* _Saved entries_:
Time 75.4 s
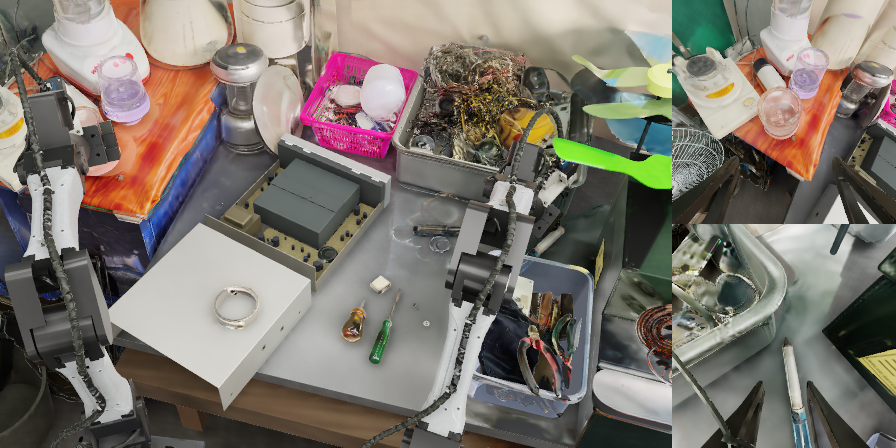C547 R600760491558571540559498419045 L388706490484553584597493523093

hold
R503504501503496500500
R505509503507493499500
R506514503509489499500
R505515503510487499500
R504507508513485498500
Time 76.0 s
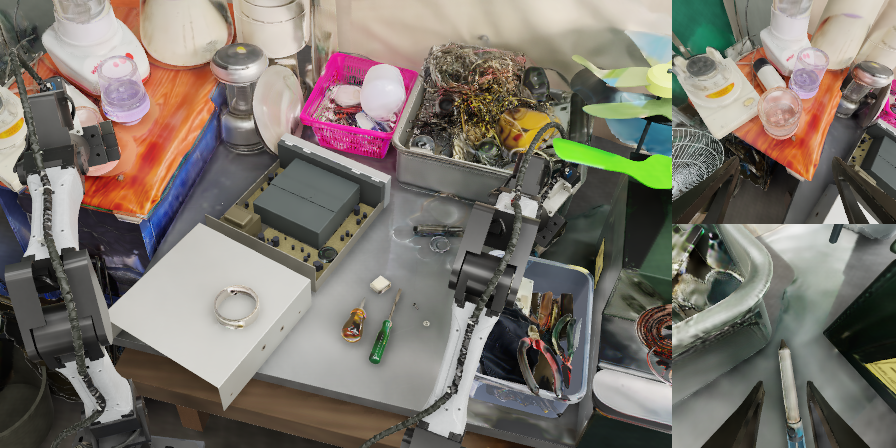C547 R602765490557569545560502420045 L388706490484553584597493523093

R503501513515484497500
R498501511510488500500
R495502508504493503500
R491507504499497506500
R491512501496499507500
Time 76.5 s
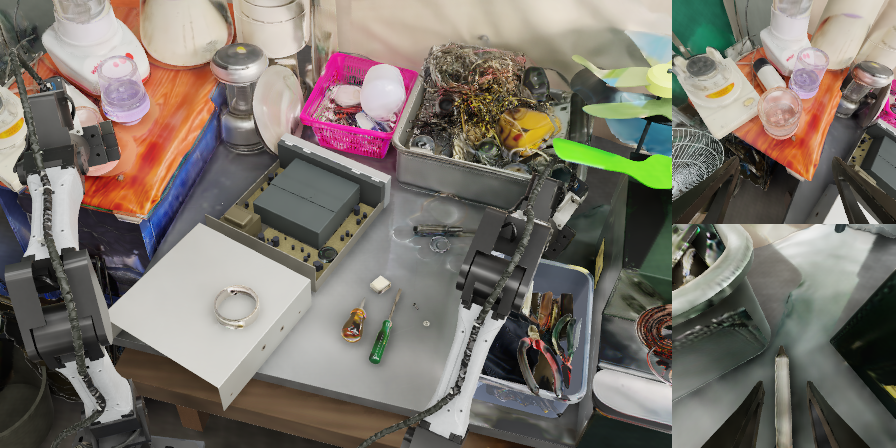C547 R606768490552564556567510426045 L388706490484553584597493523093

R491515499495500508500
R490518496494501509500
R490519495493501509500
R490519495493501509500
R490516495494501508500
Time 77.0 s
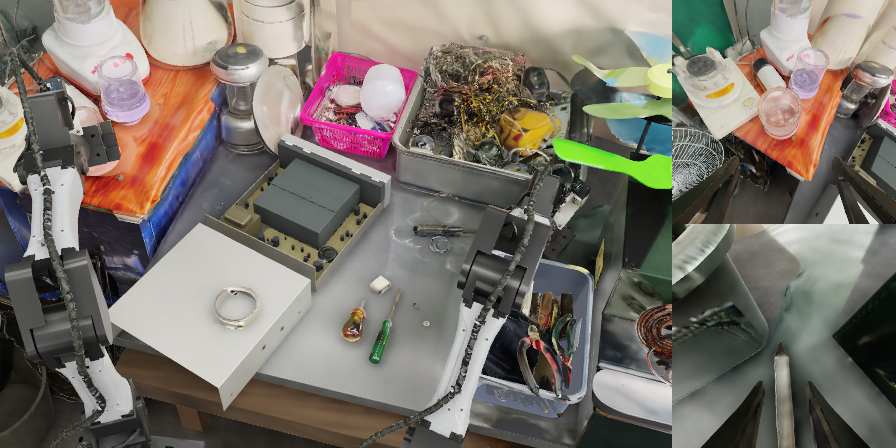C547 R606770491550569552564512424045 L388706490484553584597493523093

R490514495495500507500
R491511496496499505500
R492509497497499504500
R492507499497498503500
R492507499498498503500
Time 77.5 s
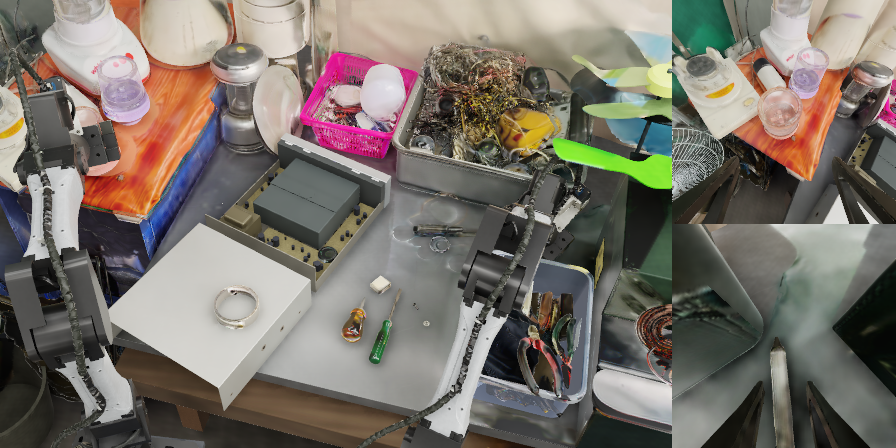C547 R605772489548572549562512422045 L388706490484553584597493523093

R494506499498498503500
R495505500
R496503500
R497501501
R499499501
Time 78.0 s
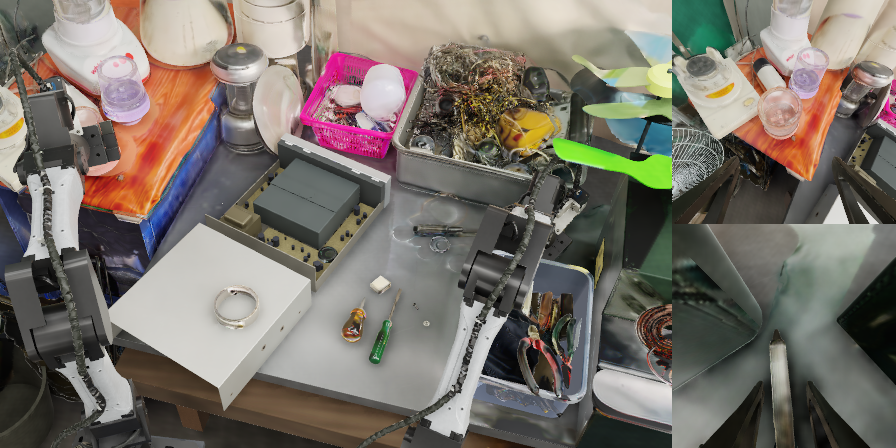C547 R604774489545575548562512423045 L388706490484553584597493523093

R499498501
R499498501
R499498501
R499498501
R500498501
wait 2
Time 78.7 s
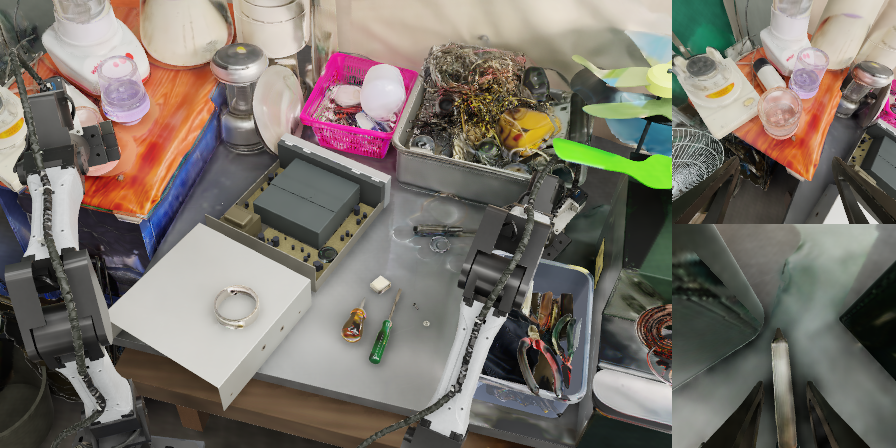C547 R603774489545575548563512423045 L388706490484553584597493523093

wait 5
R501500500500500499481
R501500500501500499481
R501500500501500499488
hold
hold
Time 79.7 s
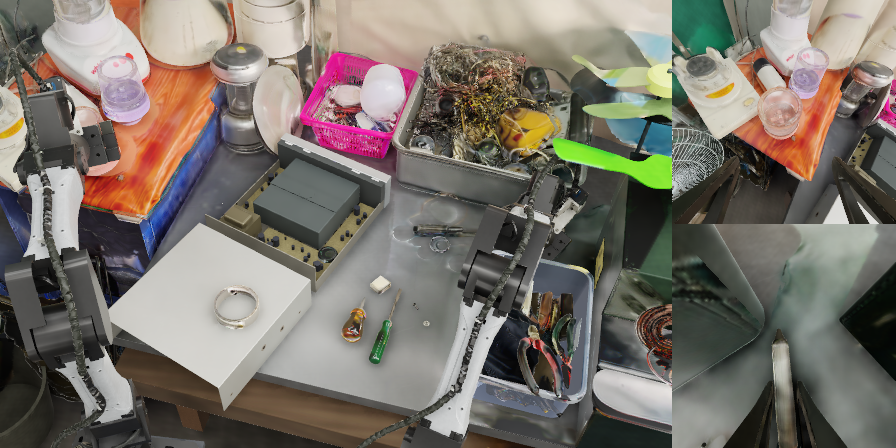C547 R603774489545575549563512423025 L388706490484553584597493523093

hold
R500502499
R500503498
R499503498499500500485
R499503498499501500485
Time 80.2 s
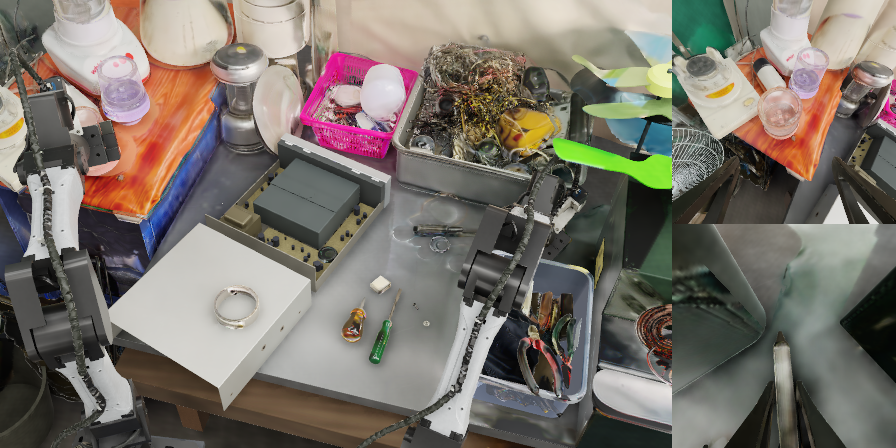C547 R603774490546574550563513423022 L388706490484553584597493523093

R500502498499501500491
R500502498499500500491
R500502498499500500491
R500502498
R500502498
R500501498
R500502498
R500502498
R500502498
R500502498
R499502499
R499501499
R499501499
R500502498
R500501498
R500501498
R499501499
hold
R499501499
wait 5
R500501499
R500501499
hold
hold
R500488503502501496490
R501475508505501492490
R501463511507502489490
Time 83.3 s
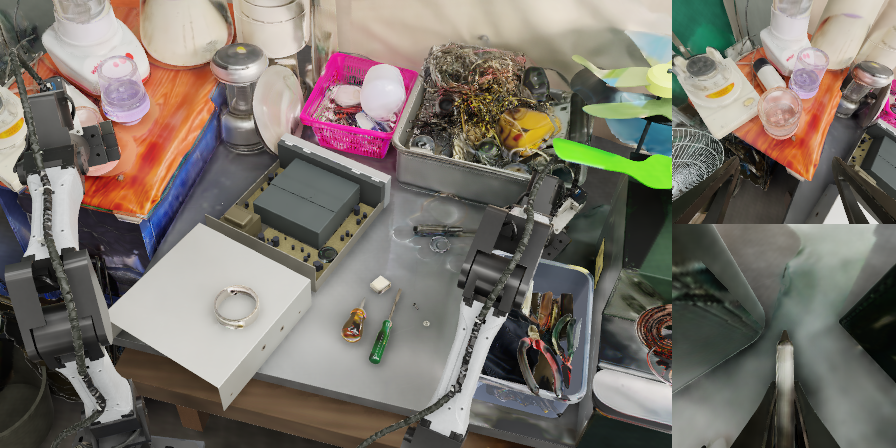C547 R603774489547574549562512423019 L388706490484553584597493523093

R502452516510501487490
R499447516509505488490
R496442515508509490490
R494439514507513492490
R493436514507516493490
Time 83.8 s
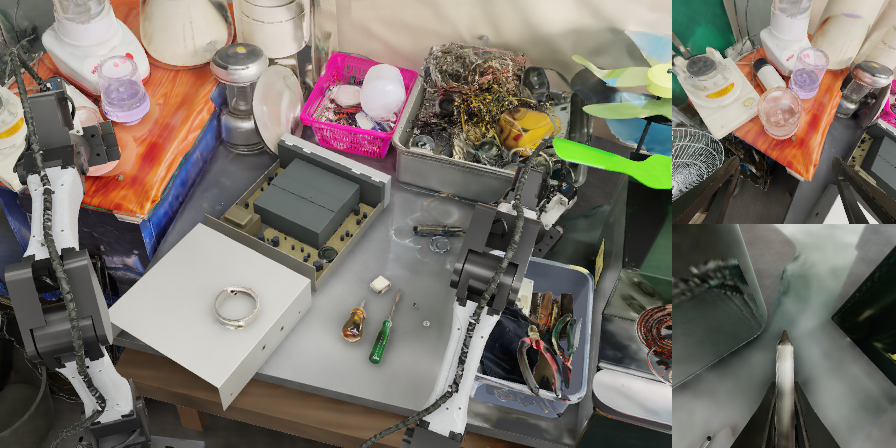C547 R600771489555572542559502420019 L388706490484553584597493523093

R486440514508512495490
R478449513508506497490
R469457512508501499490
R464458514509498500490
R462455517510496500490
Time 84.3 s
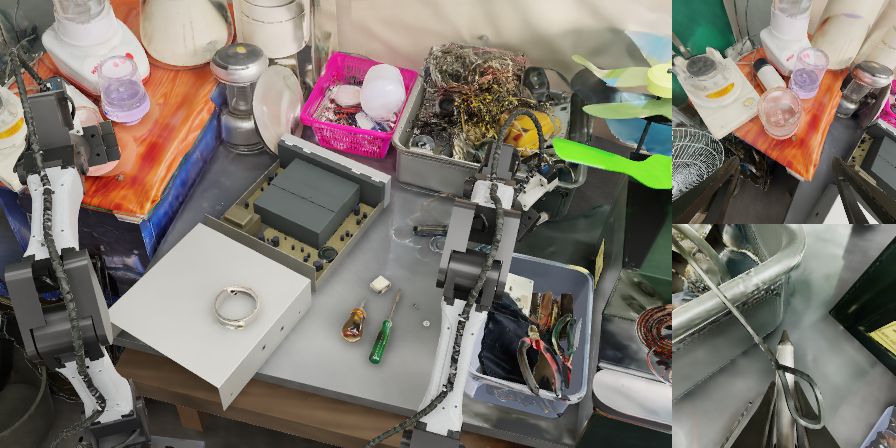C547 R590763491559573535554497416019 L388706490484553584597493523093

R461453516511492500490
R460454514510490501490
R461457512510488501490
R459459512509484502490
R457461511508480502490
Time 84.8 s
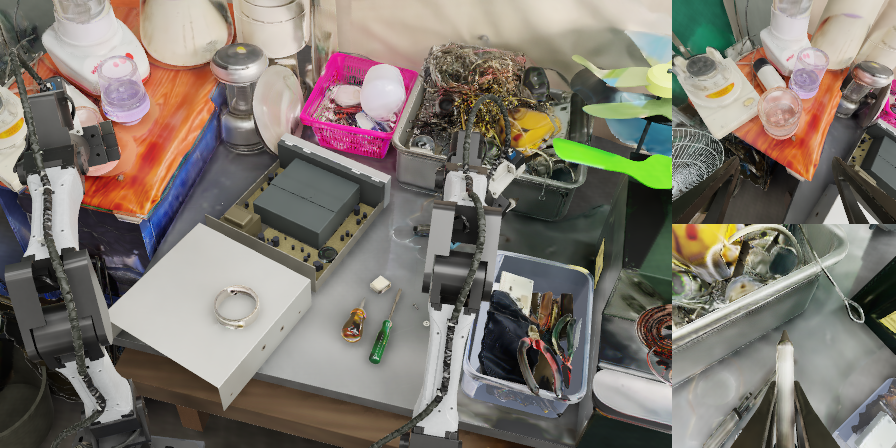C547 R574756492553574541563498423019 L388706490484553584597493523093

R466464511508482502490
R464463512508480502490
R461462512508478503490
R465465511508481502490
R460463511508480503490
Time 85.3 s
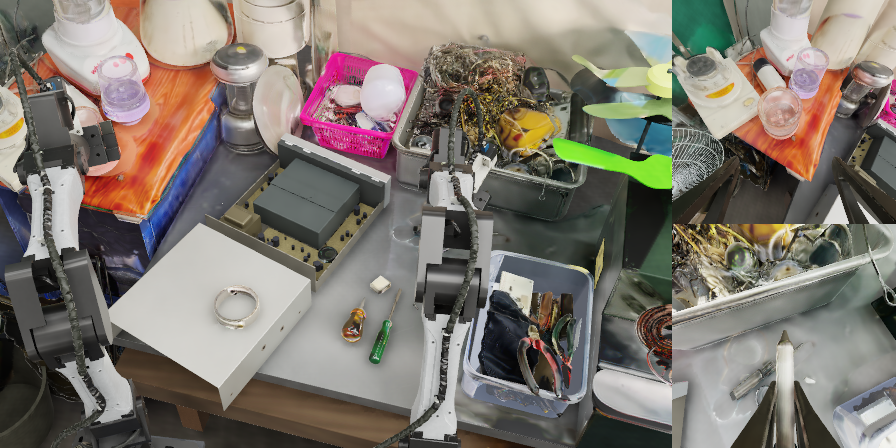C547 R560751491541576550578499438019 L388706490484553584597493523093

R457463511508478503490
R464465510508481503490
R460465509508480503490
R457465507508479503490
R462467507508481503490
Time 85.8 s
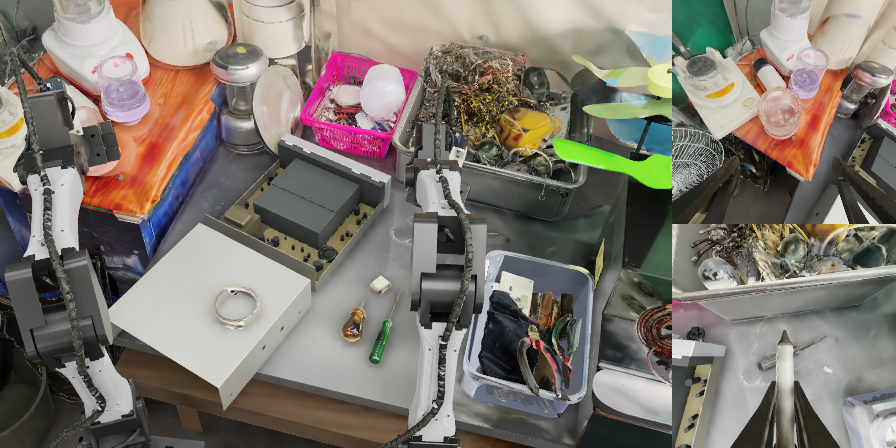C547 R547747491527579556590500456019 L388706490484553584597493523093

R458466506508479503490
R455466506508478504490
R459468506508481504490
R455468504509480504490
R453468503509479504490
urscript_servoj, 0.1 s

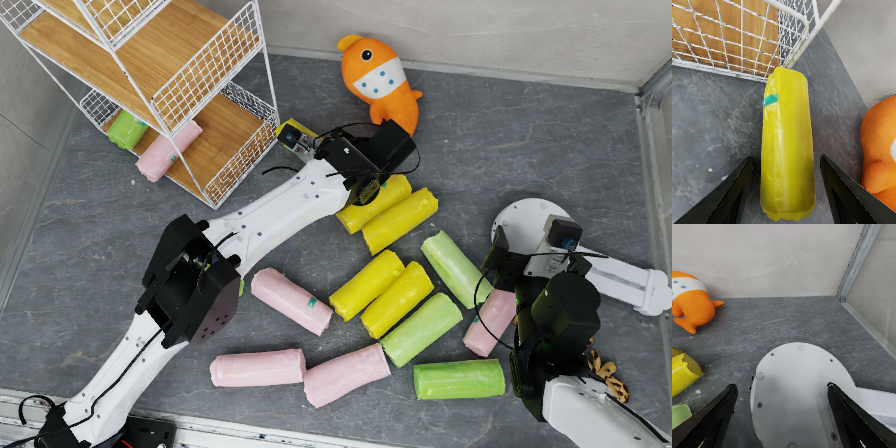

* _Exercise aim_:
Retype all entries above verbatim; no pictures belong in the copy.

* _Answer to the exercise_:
Time 75.4 s
C547 R600760491558571540559498419045 L388706490484553584597493523093

hold
R503504501503496500500
R505509503507493499500
R506514503509489499500
R505515503510487499500
R504507508513485498500
Time 76.0 s
C547 R602765490557569545560502420045 L388706490484553584597493523093

R503501513515484497500
R498501511510488500500
R495502508504493503500
R491507504499497506500
R491512501496499507500
Time 76.5 s
C547 R606768490552564556567510426045 L388706490484553584597493523093

R491515499495500508500
R490518496494501509500
R490519495493501509500
R490519495493501509500
R490516495494501508500
Time 77.0 s
C547 R606770491550569552564512424045 L388706490484553584597493523093

R490514495495500507500
R491511496496499505500
R492509497497499504500
R492507499497498503500
R492507499498498503500
Time 77.5 s
C547 R605772489548572549562512422045 L388706490484553584597493523093

R494506499498498503500
R495505500
R496503500
R497501501
R499499501
Time 78.0 s
C547 R604774489545575548562512423045 L388706490484553584597493523093

R499498501
R499498501
R499498501
R499498501
R500498501
wait 2
Time 78.7 s
C547 R603774489545575548563512423045 L388706490484553584597493523093

wait 5
R501500500500500499481
R501500500501500499481
R501500500501500499488
hold
hold
Time 79.7 s
C547 R603774489545575549563512423025 L388706490484553584597493523093

hold
R500502499
R500503498
R499503498499500500485
R499503498499501500485
Time 80.2 s
C547 R603774490546574550563513423022 L388706490484553584597493523093

R500502498499501500491
R500502498499500500491
R500502498499500500491
R500502498
R500502498
R500501498
R500502498
R500502498
R500502498
R500502498
R499502499
R499501499
R499501499
R500502498
R500501498
R500501498
R499501499
hold
R499501499
wait 5
R500501499
R500501499
hold
hold
R500488503502501496490
R501475508505501492490
R501463511507502489490
Time 83.3 s
C547 R603774489547574549562512423019 L388706490484553584597493523093

R502452516510501487490
R499447516509505488490
R496442515508509490490
R494439514507513492490
R493436514507516493490
Time 83.8 s
C547 R600771489555572542559502420019 L388706490484553584597493523093

R486440514508512495490
R478449513508506497490
R469457512508501499490
R464458514509498500490
R462455517510496500490
Time 84.3 s
C547 R590763491559573535554497416019 L388706490484553584597493523093

R461453516511492500490
R460454514510490501490
R461457512510488501490
R459459512509484502490
R457461511508480502490
Time 84.8 s
C547 R574756492553574541563498423019 L388706490484553584597493523093

R466464511508482502490
R464463512508480502490
R461462512508478503490
R465465511508481502490
R460463511508480503490
Time 85.3 s
C547 R560751491541576550578499438019 L388706490484553584597493523093

R457463511508478503490
R464465510508481503490
R460465509508480503490
R457465507508479503490
R462467507508481503490
Time 85.8 s
C547 R547747491527579556590500456019 L388706490484553584597493523093

R458466506508479503490
R455466506508478504490
R459468506508481504490
R455468504509480504490
R453468503509479504490
urscript_servoj, 0.1 s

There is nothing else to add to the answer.